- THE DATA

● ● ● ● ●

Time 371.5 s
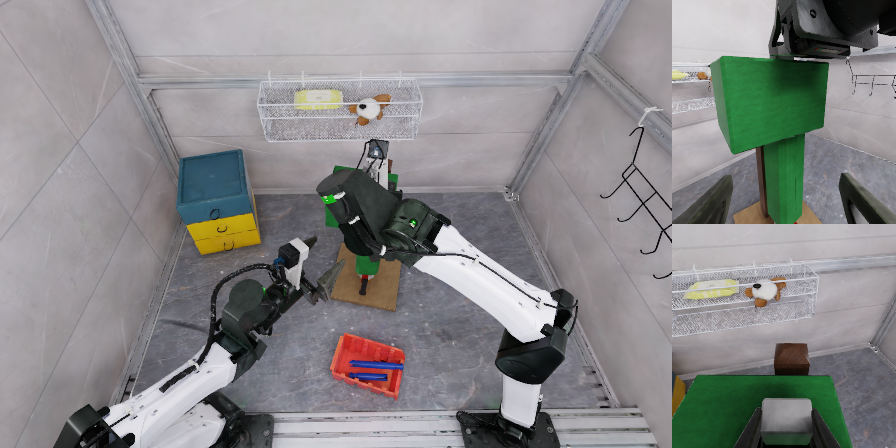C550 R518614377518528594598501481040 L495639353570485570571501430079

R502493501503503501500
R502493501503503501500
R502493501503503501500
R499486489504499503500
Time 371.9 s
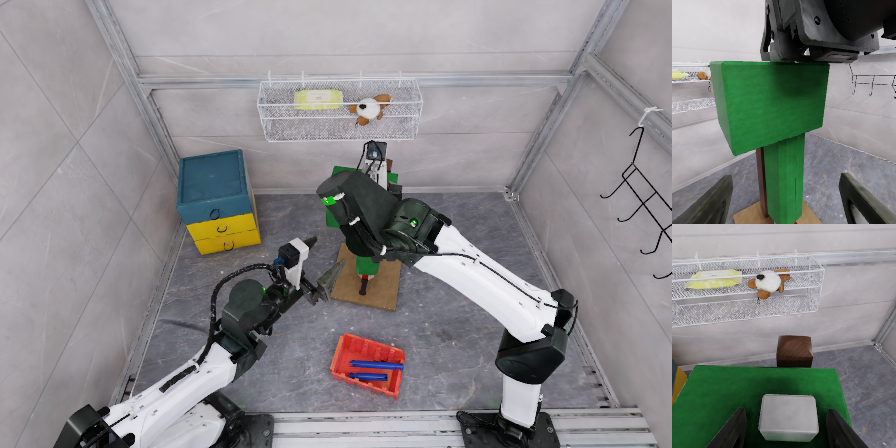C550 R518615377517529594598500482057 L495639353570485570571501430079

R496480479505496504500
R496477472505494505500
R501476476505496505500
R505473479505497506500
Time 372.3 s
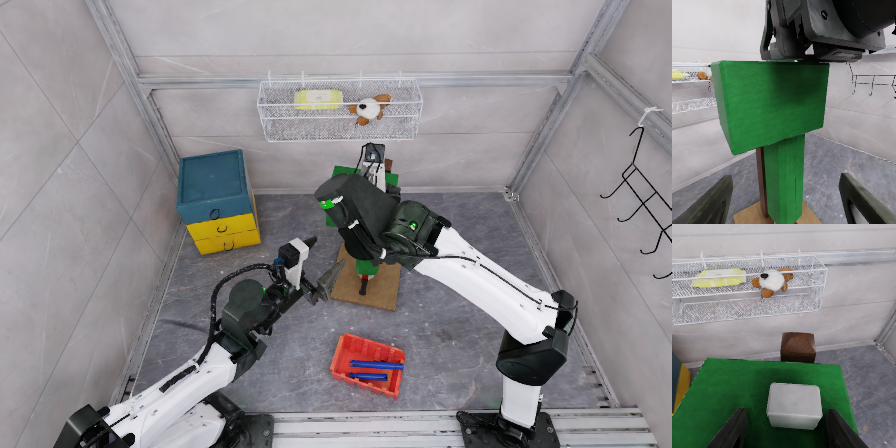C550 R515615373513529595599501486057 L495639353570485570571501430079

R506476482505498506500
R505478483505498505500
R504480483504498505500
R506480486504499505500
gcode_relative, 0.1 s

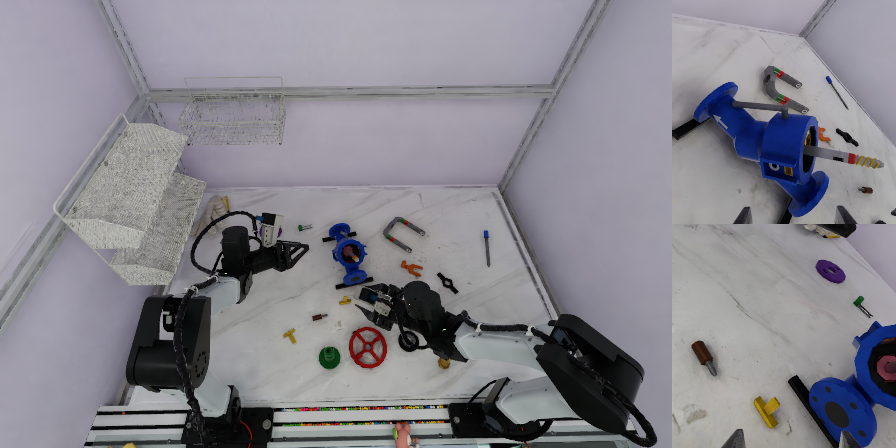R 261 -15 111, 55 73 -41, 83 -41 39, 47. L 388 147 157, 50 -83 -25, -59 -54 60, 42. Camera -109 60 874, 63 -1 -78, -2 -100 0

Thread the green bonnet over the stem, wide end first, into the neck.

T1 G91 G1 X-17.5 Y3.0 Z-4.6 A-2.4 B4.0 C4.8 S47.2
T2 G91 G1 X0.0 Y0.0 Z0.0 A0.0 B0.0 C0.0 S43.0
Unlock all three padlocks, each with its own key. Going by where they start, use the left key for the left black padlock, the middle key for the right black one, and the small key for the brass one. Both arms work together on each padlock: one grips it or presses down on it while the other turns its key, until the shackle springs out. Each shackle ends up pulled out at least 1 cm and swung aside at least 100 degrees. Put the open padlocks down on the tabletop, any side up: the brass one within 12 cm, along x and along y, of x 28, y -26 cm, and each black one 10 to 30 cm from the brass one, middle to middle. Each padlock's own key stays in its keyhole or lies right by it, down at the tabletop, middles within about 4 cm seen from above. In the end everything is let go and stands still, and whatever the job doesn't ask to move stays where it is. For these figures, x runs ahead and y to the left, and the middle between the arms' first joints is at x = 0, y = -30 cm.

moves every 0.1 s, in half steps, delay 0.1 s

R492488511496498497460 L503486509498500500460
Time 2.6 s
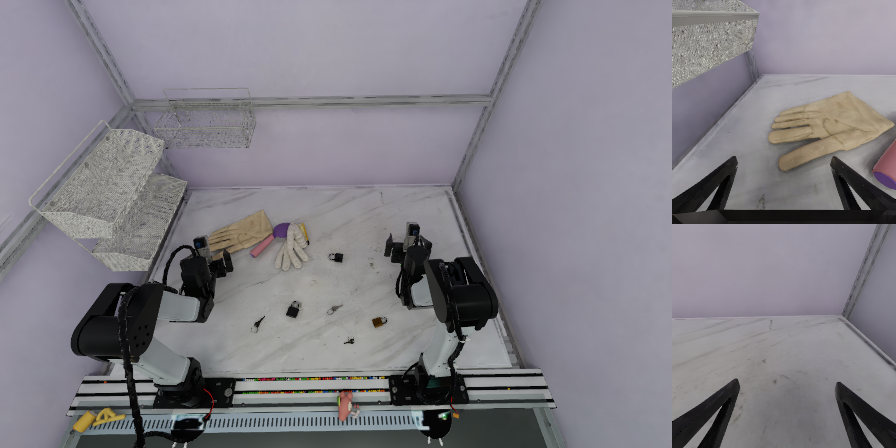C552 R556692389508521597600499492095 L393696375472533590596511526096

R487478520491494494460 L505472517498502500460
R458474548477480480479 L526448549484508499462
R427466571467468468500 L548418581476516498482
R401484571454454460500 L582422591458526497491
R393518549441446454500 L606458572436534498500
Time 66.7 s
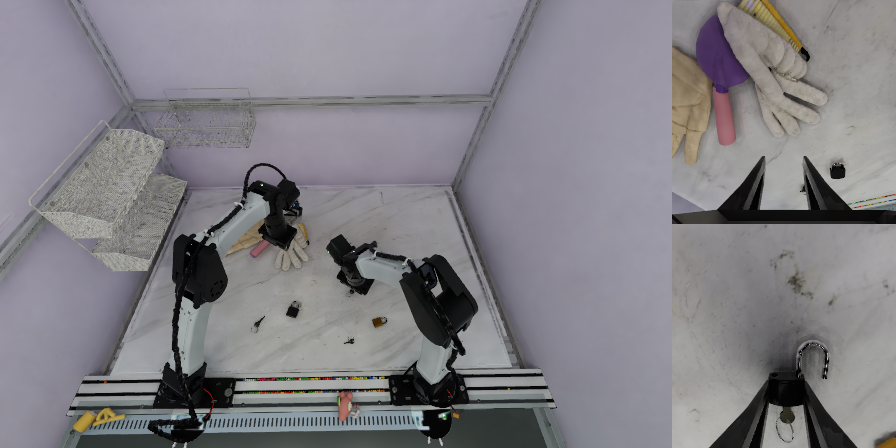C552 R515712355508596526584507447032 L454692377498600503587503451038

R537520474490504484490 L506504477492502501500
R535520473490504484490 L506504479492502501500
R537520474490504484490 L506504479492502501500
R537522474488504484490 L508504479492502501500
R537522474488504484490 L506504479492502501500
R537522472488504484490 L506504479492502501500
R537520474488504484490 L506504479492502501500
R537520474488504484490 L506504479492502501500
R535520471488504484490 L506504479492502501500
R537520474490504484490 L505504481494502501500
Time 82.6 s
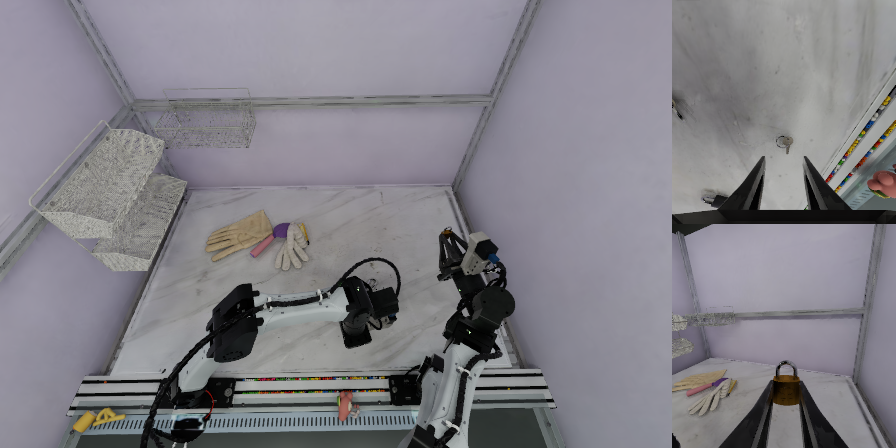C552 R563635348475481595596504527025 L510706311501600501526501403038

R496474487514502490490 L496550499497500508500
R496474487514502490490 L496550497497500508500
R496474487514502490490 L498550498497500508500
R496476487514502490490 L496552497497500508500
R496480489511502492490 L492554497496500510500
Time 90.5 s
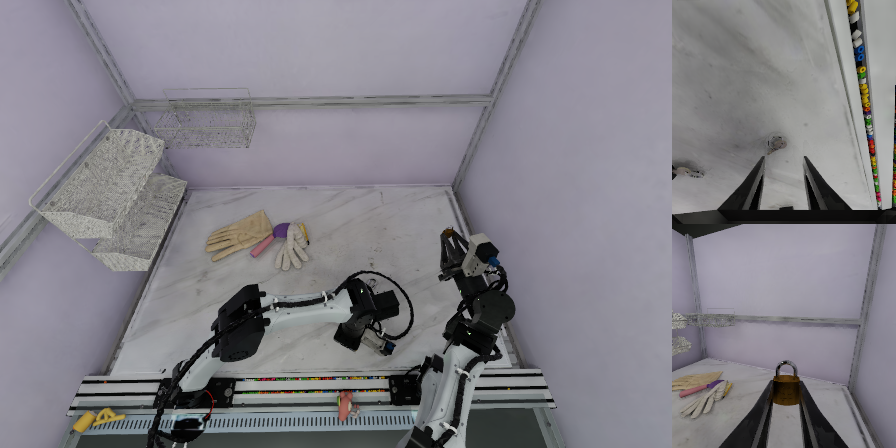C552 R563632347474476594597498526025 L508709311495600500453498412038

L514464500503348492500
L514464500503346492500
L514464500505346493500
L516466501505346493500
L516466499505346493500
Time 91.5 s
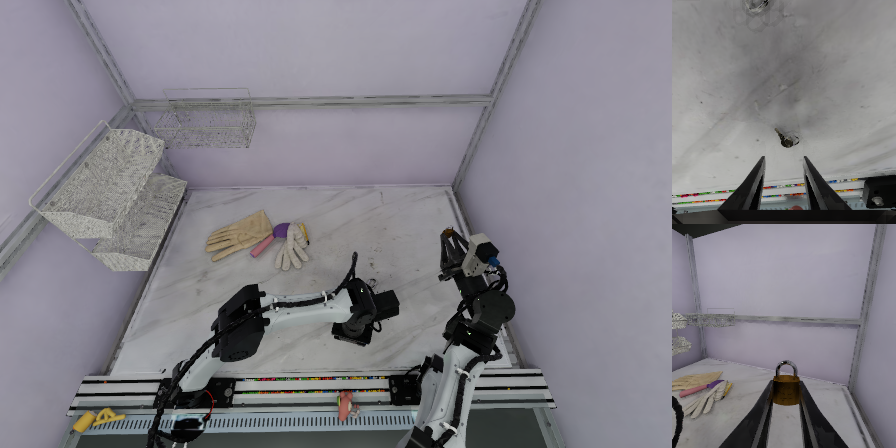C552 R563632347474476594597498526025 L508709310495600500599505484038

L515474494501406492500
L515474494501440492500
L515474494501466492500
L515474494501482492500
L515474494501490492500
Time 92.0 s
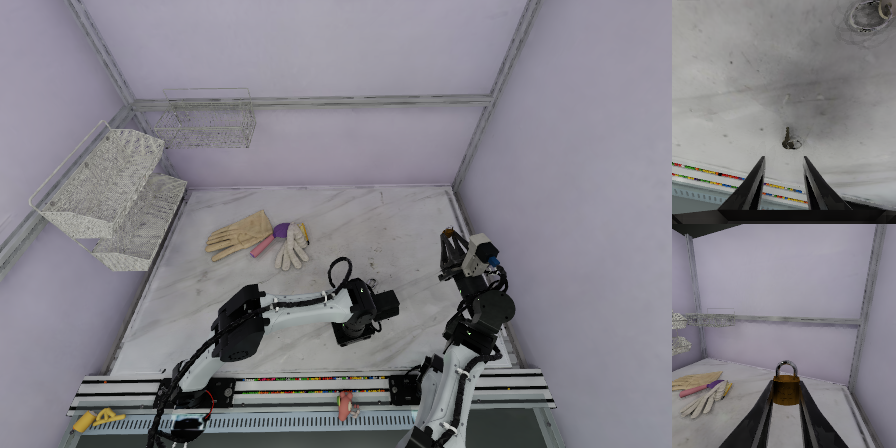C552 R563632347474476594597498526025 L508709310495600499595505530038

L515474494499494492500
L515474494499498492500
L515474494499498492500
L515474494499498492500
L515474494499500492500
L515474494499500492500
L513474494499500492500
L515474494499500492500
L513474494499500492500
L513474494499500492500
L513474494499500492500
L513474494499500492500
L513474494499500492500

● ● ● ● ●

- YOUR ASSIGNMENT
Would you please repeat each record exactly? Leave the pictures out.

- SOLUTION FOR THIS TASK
Time 371.5 s
C550 R518614377518528594598501481040 L495639353570485570571501430079

R502493501503503501500
R502493501503503501500
R502493501503503501500
R499486489504499503500
Time 371.9 s
C550 R518615377517529594598500482057 L495639353570485570571501430079

R496480479505496504500
R496477472505494505500
R501476476505496505500
R505473479505497506500
Time 372.3 s
C550 R515615373513529595599501486057 L495639353570485570571501430079

R506476482505498506500
R505478483505498505500
R504480483504498505500
R506480486504499505500
gcode_relative, 0.1 s

R 261 -15 111, 55 73 -41, 83 -41 39, 47. L 388 147 157, 50 -83 -25, -59 -54 60, 42. Camera -109 60 874, 63 -1 -78, -2 -100 0

Thread the green bonnet over the stem, wide end first, into the neck.

T1 G91 G1 X-17.5 Y3.0 Z-4.6 A-2.4 B4.0 C4.8 S47.2
T2 G91 G1 X0.0 Y0.0 Z0.0 A0.0 B0.0 C0.0 S43.0
Unlock all three padlocks, each with its own key. Going by where they start, use the left key for the left black padlock, the middle key for the right black one, and the small key for the brass one. Both arms work together on each padlock: one grips it or presses down on it while the other turns its key, until the shackle springs out. Each shackle ends up pulled out at least 1 cm and swung aside at least 100 degrees. Put the open padlocks down on the tabletop, any side up: the brass one within 12 cm, along x and along y, of x 28, y -26 cm, and each black one 10 to 30 cm from the brass one, middle to middle. Each padlock's own key stays in its keyhole or lies right by it, down at the tabletop, middles within about 4 cm seen from above. In the end everything is let go and stands still, and whatever the job doesn't ask to move stays where it is. For these figures, x runs ahead and y to the left, and the middle between the arms' first joints is at x = 0, y = -30 cm.

moves every 0.1 s, in half steps, delay 0.1 s

R492488511496498497460 L503486509498500500460
Time 2.6 s
C552 R556692389508521597600499492095 L393696375472533590596511526096

R487478520491494494460 L505472517498502500460
R458474548477480480479 L526448549484508499462
R427466571467468468500 L548418581476516498482
R401484571454454460500 L582422591458526497491
R393518549441446454500 L606458572436534498500
Time 66.7 s
C552 R515712355508596526584507447032 L454692377498600503587503451038

R537520474490504484490 L506504477492502501500
R535520473490504484490 L506504479492502501500
R537520474490504484490 L506504479492502501500
R537522474488504484490 L508504479492502501500
R537522474488504484490 L506504479492502501500
R537522472488504484490 L506504479492502501500
R537520474488504484490 L506504479492502501500
R537520474488504484490 L506504479492502501500
R535520471488504484490 L506504479492502501500
R537520474490504484490 L505504481494502501500
Time 82.6 s
C552 R563635348475481595596504527025 L510706311501600501526501403038

R496474487514502490490 L496550499497500508500
R496474487514502490490 L496550497497500508500
R496474487514502490490 L498550498497500508500
R496476487514502490490 L496552497497500508500
R496480489511502492490 L492554497496500510500
Time 90.5 s
C552 R563632347474476594597498526025 L508709311495600500453498412038

L514464500503348492500
L514464500503346492500
L514464500505346493500
L516466501505346493500
L516466499505346493500
Time 91.5 s
C552 R563632347474476594597498526025 L508709310495600500599505484038

L515474494501406492500
L515474494501440492500
L515474494501466492500
L515474494501482492500
L515474494501490492500
Time 92.0 s
C552 R563632347474476594597498526025 L508709310495600499595505530038

L515474494499494492500
L515474494499498492500
L515474494499498492500
L515474494499498492500
L515474494499500492500
L515474494499500492500
L513474494499500492500
L515474494499500492500
L513474494499500492500
L513474494499500492500
L513474494499500492500
L513474494499500492500
L513474494499500492500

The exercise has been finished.